Gums
Want to avoid cardiovascular disease? One way is to keep your gums healthy.
Teeth gnash, bite, rip and shred the foodstuffs that let us live. And the gums that support them are necessary to keep the critters in those foods from making us sick.
But gums also become ill. About 30% of adults have rather significant gingivitis- gum disease with associated recession of the teeth. Dental health is critical to overall health.
Because bacteria like to move – anywhere they can reach. The bacteria in your gums flush into your blood with necessary flossing and brushing. And when organisms enter the bloodstream, they can go everywhere.
Gum disease means more heart attacks and strokes.
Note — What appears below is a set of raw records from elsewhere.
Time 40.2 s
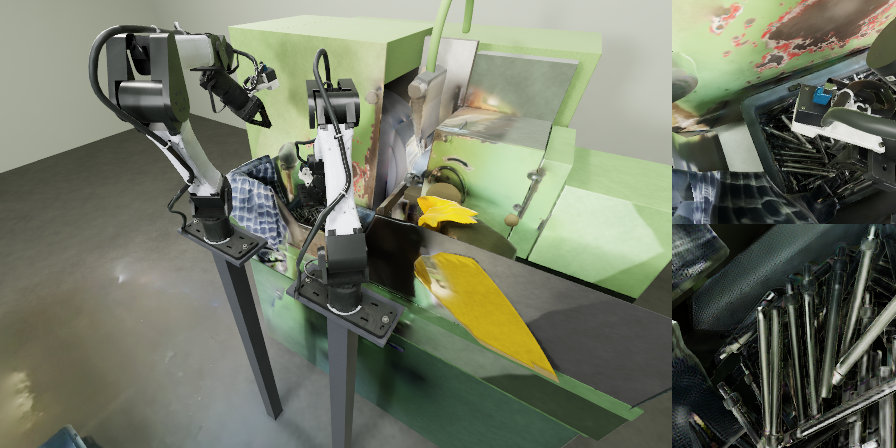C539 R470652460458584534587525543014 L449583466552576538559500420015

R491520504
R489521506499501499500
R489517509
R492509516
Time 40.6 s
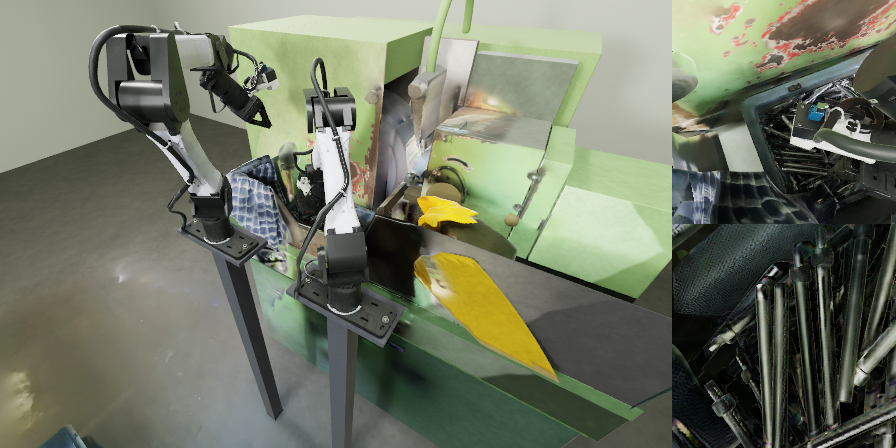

Supposedly this is the result of “inflammation” rather than direct pathogenic attacks on tissue.
But could infected gums also help cause dementia?
A Bacterial Post Mortem
Dentists are very aware teeth live close to the brain. The amount of time and effort they spend learning the anatomy and physiology of the head puts most allopathic medical training to shame.
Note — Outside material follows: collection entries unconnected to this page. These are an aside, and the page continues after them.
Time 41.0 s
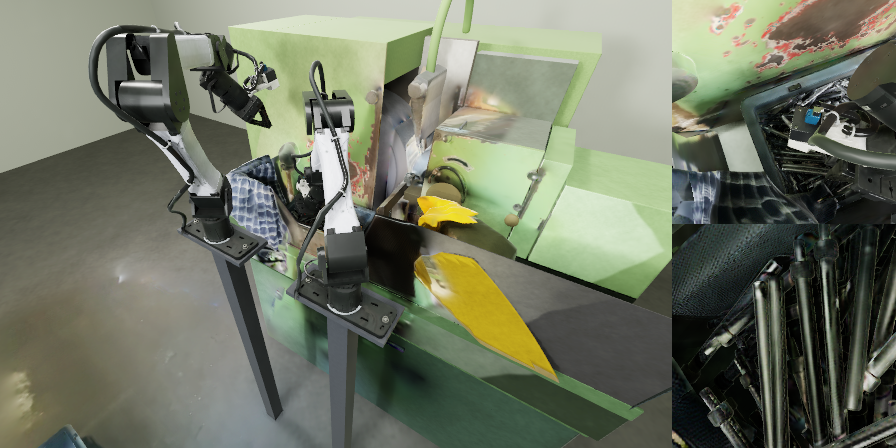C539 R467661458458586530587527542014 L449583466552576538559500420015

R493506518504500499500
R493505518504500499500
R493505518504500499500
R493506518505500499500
So a group of British dentists wondered if gingivitis causing bacteria might be found in the brains of Alzheimer’s patients. They tested for three different species through antibody analyses. Then they the Alzheimer’s brains with those of people who died without suffering dementia.
What Did They Find?
Four of the ten dementia patients possessed antibodies to one of the bacteria, porphyromonas gingivalis. No one else’s brains did.
Should The Bacteria Have Been There?
No. Bugs should not be in the brain.
Why Were They There?
Good question. The blood brain barrier keeps much stuff out – including lots of drugs doctors would love to put inside brains that are variously infected, have suffered stroke, or are growing tumors. The brain is particularly inhospitable to bacteria. Yet people with Alzheimer’s don’t have the best immunity, and some of the porphyromonas might have reached inside the skull through ineffective immunity. They might have acted as “hitchhikers” who managed to get through the blood brain barrier when Alzheimer’s was already well developed.
Another alternate explanation is that they got there early, and that made it easier for Alzheimer’s disease to develop. Recent studies of fusobacteria have found they can act as promoters of early stage colon tumors.
Could Gum Bugs Help Cause Alzheimer’s In Other Ways?
Certainly. Alzheimer’s is more common when people have cardiovascular disease. When people experience high blood pressure or diabetes they are more likely to get Alzheimer’s Disease. Since infected gums increase overall cardiovascular risk, they should also increase the risk for dementia – even if gum bacteria never get inside the brain.
What Can You Do For Prevention?
You want to control blood pressure. Perhaps most of the population should take low dose aspirin to decrease overall inflammation – including that which occurs with infected gums. And you want people to have clean teeth and healthy gums – which is a public health problem.
What Happens to Teeth As We Age?
Gum disease gets more common, as does tooth decay. Much of it is not from aging itself, but from poor dental hygiene. Even dentists don’t always brush more than once a day. Flossing is something lots of people prefer not to do.
Junk food is not beneficial to hearts, brains, or teeth. It’s often a big problem getting older folks to floss and brush. And dementia patients, especially those in nursing homes, often don’t have someone to help them brush – even when electric toothbrushes lie handily nearby. Most staff profess they have no time to help them floss – even if they’re interested in helping.
So older people get far more gum disease, which sets them up for more cardiovascular disease, which makes them get more strokes, heart attacks and dementia.
What Can Be Done?
First, teach people to brush properly. In the old days dental hygienists told people to brush roughly and “toughen” the teeth. That advice has probably caused much misery and shortened untold lives.
Next, flossing and brushing need become habitual. That means coupling them with something else people do habitually – like eating. Twice a day is probably a good start – after breakfast and dinner.
Third, newer electronic toothbrushes that vibrate off plaque and bacteria appear fairly effective in combating gum disease. The small increase they cause in global warming may be compensated by less pain and better overall human health.
Bottom Line
Teeth are important to overall health – including brain health. Clean and keep your teeth well and all the other parts of your body – yes, all of them – should benefit.